Data Preparation Protocol

create empty directories for a new "version" and/or new Set. Relevant versions are:
- version_7 : regular GSEA with Ratio_of_Classes ranking
  Note: This setting has a bias towards the first phenotype when used with linear-scale expression values. (e.g. GSEA(mutant_versus_wt) != GSEA(wt_versus_mutant) )
- version_8 : preRanked GSEA - all "Set_0x" folders use the moderated t-Statistic (details on how the t-Statistic was obtained can be found on the description page of each Set).
  Older efforts using a score that was derived from q-values of (limma) tTest or ANOVA have now a suffix "_qValScore".
- version_9 : regular GSEA with log2_Ratio_of_Classes ranking (all other settings identical to version_7 but don't show the mentioned bias)
- version_10 : regular GSEA with tTest ranking (all other settings identical to version_9)
regular GSEA
- Expression Matrices
- - Affymetrix datasets:
  - - convert CEL files to GCT format while performing RMA adjustment and converting from log2 to linear scale with following R-Code:
      http://baderlab.org/CancerStemCellProject/CodeRepository#cel2gct.R
    - create one expression matrix for each phenotype-combination of interest
      (and matching phenotype declaration "CLS" files)
    - collapse expression matrices from Affy_IDs to Gene Symbols using the Chip Annotation file "Mouse430_2.chip" as available from the Broad-Institute website using the "max_probe" algorithm implemented in:
      http://www.baderlab.org/Software/EnrichmentMap/CollapseExpressionMatrix
  - Illumina datasets:
  - - extract already normalized expression values from "2008_GuidosLeukemiaData/‌03_T-ALL_Notch_GEP/‌ExpressionData/‌03_ATM_TALL_normalized_withq.csv" resp. "2008_GuidosLeukemiaData/‌04_DM progression_GEP/‌ExpressionData/‌04_normalized_withq_6gp.csv"
      and convert log2 to linear scale
    - create one expression matrix for each phenotype-combination of interest
      (and matching phenotype declaration "CLS" files)

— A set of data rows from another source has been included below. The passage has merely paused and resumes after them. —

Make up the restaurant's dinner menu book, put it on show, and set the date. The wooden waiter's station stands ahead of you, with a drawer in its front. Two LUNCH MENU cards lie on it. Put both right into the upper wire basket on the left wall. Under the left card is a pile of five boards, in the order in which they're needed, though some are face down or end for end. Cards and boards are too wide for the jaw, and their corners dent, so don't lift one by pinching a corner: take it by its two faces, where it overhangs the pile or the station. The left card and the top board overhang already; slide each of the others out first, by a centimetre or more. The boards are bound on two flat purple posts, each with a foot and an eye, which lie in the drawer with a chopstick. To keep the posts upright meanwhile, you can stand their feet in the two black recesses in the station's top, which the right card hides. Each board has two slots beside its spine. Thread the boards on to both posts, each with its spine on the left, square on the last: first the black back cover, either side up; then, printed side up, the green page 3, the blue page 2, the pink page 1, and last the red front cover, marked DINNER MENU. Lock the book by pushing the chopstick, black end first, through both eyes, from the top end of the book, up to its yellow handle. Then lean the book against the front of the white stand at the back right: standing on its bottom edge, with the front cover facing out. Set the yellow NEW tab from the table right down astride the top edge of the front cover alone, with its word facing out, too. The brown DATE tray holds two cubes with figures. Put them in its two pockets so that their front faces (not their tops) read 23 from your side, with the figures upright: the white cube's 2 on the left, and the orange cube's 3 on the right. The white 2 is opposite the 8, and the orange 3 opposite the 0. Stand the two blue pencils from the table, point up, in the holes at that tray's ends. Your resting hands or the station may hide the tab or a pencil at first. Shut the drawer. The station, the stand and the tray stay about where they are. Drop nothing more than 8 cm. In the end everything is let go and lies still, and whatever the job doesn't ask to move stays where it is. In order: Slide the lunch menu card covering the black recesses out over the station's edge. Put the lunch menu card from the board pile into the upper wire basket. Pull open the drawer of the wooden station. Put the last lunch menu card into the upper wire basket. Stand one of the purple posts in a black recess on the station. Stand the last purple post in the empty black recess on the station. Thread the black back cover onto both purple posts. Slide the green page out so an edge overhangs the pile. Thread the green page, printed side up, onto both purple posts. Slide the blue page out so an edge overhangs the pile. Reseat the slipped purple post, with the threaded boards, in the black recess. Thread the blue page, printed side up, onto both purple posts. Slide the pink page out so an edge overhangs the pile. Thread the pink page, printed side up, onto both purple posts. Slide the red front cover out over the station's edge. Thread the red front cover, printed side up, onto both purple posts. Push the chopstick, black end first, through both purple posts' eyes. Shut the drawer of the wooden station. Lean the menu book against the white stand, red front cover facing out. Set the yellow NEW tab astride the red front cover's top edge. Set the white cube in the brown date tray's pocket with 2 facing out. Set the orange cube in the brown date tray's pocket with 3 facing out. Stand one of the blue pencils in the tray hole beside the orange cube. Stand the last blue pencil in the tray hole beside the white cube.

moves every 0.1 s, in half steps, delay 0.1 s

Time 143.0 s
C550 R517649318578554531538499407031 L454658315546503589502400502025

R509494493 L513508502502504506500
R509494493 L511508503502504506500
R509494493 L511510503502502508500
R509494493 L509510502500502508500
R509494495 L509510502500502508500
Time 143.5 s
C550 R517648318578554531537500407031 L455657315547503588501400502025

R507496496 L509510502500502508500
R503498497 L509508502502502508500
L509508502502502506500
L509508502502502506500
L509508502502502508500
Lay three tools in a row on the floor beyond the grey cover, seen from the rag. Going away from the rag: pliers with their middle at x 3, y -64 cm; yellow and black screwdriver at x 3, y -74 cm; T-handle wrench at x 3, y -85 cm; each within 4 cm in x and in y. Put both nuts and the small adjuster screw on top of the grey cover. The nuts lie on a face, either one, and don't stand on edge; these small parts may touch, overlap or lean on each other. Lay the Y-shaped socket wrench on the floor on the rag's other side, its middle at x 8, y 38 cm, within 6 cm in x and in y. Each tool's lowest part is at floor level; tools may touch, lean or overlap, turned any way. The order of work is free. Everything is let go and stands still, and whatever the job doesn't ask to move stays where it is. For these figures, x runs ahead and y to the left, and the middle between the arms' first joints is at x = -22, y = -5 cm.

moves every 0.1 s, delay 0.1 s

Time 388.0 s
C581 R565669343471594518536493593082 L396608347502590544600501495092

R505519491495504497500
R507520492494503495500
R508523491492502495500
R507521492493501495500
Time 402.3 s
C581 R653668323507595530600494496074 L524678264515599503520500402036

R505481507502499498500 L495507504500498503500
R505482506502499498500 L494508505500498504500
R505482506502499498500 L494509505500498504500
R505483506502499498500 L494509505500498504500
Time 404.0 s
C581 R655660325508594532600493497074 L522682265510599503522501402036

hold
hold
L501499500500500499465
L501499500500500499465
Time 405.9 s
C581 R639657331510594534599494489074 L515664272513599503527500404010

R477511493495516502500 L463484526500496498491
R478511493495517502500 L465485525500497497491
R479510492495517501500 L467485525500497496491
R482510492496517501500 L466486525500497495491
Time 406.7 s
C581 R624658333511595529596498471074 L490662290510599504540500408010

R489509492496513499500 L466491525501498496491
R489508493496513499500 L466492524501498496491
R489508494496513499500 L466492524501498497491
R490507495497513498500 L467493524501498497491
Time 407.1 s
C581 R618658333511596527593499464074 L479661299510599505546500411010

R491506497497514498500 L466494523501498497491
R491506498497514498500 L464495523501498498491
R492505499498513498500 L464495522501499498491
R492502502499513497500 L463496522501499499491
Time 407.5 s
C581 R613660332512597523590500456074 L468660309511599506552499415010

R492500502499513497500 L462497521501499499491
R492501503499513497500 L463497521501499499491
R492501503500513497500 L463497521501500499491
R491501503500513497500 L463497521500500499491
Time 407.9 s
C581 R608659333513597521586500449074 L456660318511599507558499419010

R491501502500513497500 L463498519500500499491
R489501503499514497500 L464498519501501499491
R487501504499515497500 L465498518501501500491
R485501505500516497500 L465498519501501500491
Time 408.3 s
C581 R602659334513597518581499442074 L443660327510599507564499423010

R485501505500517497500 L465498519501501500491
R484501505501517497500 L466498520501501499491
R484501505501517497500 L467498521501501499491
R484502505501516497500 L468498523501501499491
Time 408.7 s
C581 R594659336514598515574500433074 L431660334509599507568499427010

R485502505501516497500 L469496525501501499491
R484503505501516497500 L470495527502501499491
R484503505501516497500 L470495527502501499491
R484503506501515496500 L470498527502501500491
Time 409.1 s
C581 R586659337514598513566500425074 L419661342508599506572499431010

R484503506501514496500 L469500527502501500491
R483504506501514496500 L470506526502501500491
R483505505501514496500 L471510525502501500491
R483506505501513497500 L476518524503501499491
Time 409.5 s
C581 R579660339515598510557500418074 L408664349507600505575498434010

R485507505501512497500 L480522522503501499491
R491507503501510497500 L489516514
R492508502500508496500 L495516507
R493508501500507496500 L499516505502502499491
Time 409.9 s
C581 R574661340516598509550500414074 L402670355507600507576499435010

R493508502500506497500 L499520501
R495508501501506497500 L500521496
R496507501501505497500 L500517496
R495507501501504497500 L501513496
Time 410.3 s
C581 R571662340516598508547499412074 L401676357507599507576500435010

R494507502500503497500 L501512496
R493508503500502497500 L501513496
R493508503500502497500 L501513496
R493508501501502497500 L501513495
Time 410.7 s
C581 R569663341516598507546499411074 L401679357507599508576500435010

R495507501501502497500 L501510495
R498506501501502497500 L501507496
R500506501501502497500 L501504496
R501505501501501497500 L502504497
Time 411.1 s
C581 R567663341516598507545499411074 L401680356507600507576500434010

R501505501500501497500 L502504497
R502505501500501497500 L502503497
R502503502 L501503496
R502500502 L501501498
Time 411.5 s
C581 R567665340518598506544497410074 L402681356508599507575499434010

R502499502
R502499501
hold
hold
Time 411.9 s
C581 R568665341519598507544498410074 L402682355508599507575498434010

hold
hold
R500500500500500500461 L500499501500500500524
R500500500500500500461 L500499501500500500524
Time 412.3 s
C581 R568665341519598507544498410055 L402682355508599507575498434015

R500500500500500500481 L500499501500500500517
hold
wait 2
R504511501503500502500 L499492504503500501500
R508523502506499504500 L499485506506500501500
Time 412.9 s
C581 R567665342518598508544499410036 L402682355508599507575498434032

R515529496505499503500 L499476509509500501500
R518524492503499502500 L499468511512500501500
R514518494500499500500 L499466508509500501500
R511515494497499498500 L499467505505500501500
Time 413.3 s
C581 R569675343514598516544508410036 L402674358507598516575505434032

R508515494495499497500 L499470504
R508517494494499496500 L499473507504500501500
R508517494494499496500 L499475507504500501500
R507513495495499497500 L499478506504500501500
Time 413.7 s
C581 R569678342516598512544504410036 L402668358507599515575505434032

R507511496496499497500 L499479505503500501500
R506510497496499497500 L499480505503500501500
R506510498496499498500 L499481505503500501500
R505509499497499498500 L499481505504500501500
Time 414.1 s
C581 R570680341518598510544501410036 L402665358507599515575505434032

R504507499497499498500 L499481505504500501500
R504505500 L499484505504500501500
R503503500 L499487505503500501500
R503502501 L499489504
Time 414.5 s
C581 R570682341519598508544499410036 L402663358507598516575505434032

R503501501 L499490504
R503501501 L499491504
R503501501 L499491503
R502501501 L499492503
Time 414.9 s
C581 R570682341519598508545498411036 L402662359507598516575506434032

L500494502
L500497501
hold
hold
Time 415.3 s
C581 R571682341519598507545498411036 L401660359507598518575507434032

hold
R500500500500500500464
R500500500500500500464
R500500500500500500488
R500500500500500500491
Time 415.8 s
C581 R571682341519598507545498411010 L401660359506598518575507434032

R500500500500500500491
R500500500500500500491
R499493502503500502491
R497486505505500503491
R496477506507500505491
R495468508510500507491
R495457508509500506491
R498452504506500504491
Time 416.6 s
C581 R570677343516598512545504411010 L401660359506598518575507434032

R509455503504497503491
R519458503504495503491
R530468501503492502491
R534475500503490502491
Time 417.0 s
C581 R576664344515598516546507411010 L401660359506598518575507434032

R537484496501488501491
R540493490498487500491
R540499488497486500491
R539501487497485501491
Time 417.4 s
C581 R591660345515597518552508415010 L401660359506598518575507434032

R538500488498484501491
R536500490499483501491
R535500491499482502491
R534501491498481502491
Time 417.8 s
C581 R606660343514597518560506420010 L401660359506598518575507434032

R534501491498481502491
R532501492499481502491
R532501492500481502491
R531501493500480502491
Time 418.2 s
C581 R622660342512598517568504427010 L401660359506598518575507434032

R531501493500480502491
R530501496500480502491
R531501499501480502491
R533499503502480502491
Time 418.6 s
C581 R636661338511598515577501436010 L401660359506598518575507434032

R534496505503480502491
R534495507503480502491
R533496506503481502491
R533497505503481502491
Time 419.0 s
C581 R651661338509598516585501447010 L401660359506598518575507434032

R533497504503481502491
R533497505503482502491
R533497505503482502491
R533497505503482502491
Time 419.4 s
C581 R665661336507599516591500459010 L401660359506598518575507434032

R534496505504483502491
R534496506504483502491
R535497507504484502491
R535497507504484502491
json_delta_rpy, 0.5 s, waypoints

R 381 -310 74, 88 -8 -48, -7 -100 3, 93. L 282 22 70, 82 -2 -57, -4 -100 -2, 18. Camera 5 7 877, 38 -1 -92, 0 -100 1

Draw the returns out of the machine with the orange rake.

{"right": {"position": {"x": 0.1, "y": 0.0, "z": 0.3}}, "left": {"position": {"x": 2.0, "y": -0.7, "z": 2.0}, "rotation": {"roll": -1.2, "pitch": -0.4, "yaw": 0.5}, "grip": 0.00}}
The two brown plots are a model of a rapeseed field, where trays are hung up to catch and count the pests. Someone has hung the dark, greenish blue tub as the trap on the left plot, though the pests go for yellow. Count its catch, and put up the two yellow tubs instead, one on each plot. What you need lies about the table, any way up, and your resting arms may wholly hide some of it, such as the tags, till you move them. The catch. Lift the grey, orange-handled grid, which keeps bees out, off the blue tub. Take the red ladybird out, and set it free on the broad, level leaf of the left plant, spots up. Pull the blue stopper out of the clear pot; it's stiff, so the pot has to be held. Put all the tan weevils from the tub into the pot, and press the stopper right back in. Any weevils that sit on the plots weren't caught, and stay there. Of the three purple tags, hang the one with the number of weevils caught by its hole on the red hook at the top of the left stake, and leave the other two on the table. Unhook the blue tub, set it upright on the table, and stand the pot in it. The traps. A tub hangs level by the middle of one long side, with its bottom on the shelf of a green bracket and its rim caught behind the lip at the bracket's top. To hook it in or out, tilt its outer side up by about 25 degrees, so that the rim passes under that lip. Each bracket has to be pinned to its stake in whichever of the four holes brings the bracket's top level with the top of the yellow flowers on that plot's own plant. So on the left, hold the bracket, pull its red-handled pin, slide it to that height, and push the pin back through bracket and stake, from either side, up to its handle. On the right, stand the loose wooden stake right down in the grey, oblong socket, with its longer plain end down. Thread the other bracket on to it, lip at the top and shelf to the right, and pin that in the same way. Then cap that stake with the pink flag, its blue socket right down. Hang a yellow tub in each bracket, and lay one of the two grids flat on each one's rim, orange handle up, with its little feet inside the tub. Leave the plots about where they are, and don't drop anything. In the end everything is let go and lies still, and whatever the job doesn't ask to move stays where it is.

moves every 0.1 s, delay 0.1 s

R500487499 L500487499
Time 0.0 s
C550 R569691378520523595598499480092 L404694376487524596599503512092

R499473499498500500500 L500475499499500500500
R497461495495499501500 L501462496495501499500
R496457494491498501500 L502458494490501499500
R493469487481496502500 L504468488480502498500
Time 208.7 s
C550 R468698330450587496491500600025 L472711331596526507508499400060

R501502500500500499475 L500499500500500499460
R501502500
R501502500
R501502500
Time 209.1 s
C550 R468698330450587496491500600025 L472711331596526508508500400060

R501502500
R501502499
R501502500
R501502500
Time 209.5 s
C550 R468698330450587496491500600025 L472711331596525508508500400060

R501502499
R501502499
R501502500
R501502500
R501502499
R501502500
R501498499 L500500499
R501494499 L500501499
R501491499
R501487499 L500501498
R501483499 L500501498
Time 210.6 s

    - collapse expression matrices from Lumi_IDs to Gene Symbols using the Chip Annotation file "Illumina_MusRef8_v1_1.chip" as available from the Broad-Institute website using the "max_probe" algorithm implemented in:
      http://www.baderlab.org/Software/EnrichmentMap/CollapseExpressionMatrix
- copy all input files (Expression Matrix "GCT", phenotype declaration "CLS", Gene sets Collections "GMT") to a "gsea_data" folder.
preRanked GSEA
- Ranked Gene Lists with probeset_ID's and t-Statistics were created for all phenotype combinations for a given data-set as described on the set's page using the proper R-Code as documented on: http://baderlab.org/CancerStemCellProject/CodeRepository
- Expression Matrices with probeset_ID's and normalized linear expression values were taken from the regular GSEA analyzes.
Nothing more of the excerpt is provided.